Documentary filmmaker J. Carlos Peinado embarks on a journey of self-discovery to his ancestral homeland in North Dakota. Living on a sailboat in California, he discovers he has become separated from his family home, his community and his American Indian identity. Having traveled through many worlds, far from the Fort Berthold Indian Reservation, the filmmaker realizes he cannot choose the shape of his future until he understands and embraces the shape of his past. Tracing the footsteps of his maternal grandmother Elizabeth back to the reservation he encounters a multi-generational cast of characters. Through interviews with them he begins to understand the proud and resilient nature of his tribe, the Mandan-Hidatsa-Arikara Nation, their contributions to American culture and history, and their deep attachment to the harsh and storied landscape of the northwestern prairie—an attachment that has often come with a heavy price.
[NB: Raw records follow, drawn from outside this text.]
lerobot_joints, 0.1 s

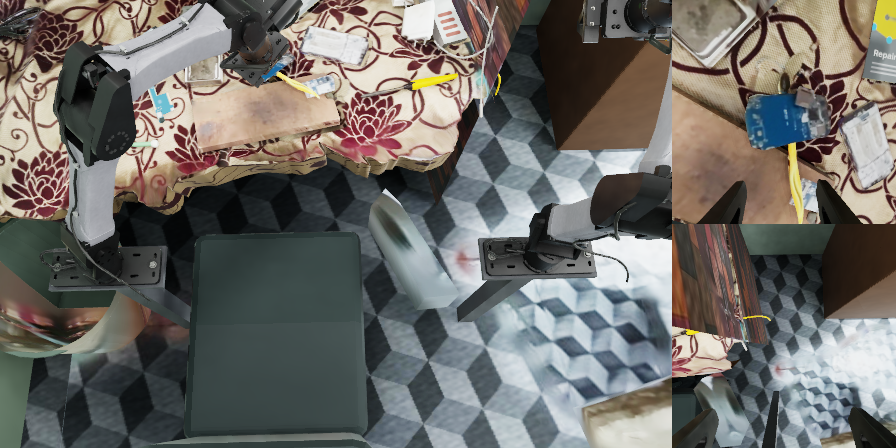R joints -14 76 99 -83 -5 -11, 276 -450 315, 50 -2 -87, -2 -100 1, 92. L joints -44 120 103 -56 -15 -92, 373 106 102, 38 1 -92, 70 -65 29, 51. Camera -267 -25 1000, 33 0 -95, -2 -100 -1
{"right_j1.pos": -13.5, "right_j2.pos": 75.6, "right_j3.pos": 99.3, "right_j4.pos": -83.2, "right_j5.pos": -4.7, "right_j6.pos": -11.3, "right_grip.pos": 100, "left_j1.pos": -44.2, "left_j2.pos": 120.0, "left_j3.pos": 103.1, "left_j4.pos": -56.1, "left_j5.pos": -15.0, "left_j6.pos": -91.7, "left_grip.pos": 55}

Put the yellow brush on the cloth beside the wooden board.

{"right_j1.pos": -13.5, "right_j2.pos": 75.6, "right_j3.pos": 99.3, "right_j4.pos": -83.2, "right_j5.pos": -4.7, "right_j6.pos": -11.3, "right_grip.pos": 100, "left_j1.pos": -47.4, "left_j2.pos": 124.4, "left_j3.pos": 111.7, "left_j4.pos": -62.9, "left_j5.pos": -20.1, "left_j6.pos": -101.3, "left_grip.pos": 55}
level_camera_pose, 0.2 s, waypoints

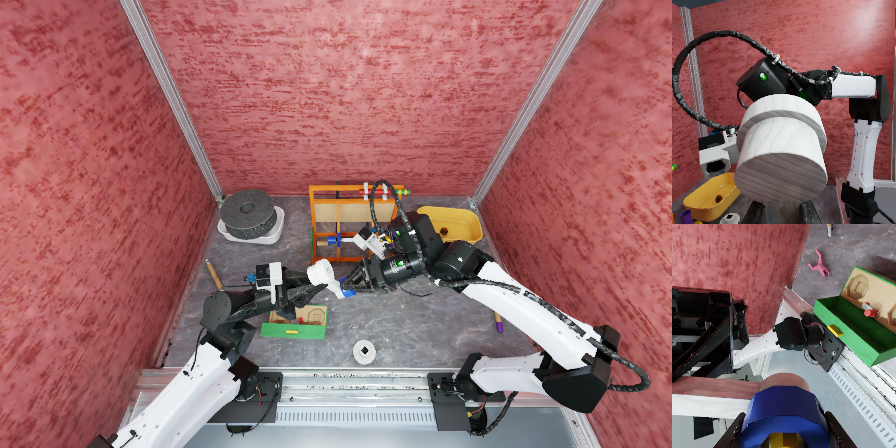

He encounters the mournful optimism of his grandmother’s generation and learns more about the events of the 1940’s and 1950’s that impacted their lives: the building of the Army Corps of Engineers’ Garrison Dam that inundated a 156,000 fertile farming and ranching acres along the reservation’s Missouri River bottomlands, and the attempt by the federal government to eliminate sovereign Indian nations through a policy of termination and relocation.

Throughout, he begins to connect with his family and community, and discovers that irony abounds on the northern plains: the Garrison Dam reservoir—named Lake Sakagawea after the young woman who aided Lewis and Clark’s Corps of Discovery—is drying up. Ultimately this story is a confrontation with identity, a bi-cultural, hybrid identity of Indian and non-Indian, highlighting the universal struggle we all have in 21st century America to find a sense of place, a community and a home.